Thread: Defraging and modern disks

  1. Defraging and modern disks

    Back when a $800 30MB RLL hard drive was the hot thing, I understood defraging.
    However, I was thinking recently about the difference between the apparent
    layout of a modern drive and the actual configuration. Since the drive
    controller maps the layout the OS thinks it is dealing with to the actual
    cyl/track/sector layout that is physically implemented on the disk, does a
    conventional defragmenting approach make sense? If the apparent relationship
    between two bits of file is not the same as the physical relationship, does
    defraging it really optimize or just potentially move a file piece to an equally
    arbitrary location on the disk?

    Also, on a RAID1 configuration, is there a guarantee that the two disks are
    written in exactly the same way?
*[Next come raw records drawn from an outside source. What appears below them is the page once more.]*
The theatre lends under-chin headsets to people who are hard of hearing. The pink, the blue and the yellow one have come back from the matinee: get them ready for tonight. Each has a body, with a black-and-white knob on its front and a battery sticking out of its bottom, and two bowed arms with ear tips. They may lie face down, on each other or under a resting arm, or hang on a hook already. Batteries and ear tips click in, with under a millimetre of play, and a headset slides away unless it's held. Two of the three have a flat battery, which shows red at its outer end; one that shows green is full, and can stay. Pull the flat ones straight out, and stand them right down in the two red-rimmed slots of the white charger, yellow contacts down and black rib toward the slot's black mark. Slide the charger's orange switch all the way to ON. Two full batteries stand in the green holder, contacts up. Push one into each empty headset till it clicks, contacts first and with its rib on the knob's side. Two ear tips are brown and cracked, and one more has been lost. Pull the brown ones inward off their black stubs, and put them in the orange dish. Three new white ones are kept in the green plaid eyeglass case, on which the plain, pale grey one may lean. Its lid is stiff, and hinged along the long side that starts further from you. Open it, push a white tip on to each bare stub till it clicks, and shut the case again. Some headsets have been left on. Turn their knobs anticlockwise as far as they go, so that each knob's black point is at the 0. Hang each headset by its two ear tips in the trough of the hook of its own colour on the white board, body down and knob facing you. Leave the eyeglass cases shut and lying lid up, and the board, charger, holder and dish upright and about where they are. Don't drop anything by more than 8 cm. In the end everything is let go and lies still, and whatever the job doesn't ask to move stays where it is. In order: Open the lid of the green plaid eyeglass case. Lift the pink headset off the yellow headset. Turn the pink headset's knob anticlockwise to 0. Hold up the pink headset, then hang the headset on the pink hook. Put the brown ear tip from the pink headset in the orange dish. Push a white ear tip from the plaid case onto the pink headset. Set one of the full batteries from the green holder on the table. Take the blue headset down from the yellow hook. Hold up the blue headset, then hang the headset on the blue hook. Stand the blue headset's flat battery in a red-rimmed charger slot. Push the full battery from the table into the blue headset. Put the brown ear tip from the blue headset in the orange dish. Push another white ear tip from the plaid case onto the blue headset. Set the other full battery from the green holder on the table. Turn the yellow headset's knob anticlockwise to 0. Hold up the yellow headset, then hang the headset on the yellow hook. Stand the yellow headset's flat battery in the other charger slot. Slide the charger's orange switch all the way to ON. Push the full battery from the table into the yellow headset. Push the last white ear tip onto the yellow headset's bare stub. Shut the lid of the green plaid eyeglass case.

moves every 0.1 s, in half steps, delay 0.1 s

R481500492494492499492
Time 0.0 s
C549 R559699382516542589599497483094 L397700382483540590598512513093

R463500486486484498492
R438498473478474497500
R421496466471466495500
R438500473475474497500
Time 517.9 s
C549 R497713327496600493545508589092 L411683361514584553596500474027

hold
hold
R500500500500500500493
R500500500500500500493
Is it possible that a hardware RAID1 will put
    the same data in two very different locations on two disks (thereby further
    negating the logic of a conventional defrag algorithm)?
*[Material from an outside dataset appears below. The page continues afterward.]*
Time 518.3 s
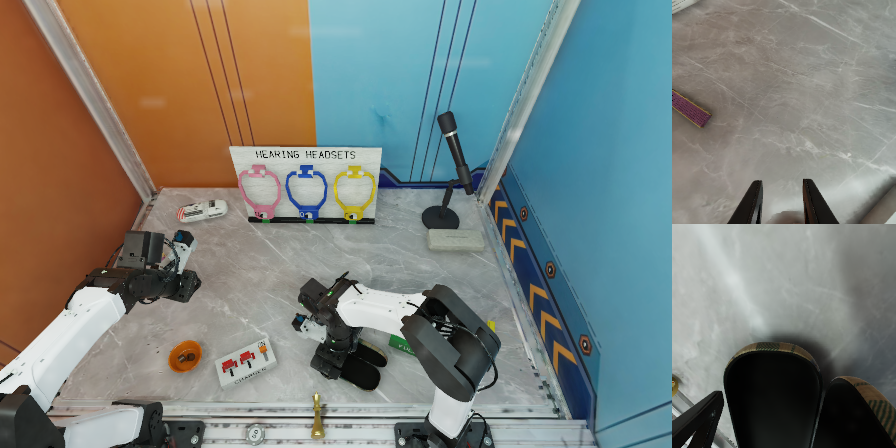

    FWIW, the target platform under consideration is (cough) Windows XP.

    Mike

  2. Re: Defraging and modern disks

    Michael Daly wrote:

    > Back when a $800 30MB RLL hard drive was the hot thing, I understood defraging.
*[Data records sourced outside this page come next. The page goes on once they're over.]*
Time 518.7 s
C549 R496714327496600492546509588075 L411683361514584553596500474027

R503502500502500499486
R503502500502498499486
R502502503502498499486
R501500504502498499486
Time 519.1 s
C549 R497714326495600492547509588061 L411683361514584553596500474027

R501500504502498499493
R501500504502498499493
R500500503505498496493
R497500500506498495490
    Yes, it made more sense then.

    > However, I was thinking recently about the difference
    > between the apparent layout of a modern drive and the actual configuration. Since the drive
    > controller maps the layout the OS thinks it is dealing with to the actual cyl/track/sector layout
    > that is physically implemented on the disk, does a conventional defragmenting approach make sense?


    No it doesnt, but for different reasons.

    The real reason its pointless now except in a few very unusual
    situations is because modern hard drives seek so fast, and
    modern OSs are moving the heads around a hell of a lot even
    when just doing stuff as basic as web browsing, for the
    temporary internet cache. While you can get significant
    fragmentation with very large video files particularly, the
    speed of access to those is completely determined by the
    frame rate so extra seeks between frags are completely
    irrelevant to the playback speed and even when you are
    editing those, the speed is completely dominated by the time
    required to transcode those, not by the head seek times.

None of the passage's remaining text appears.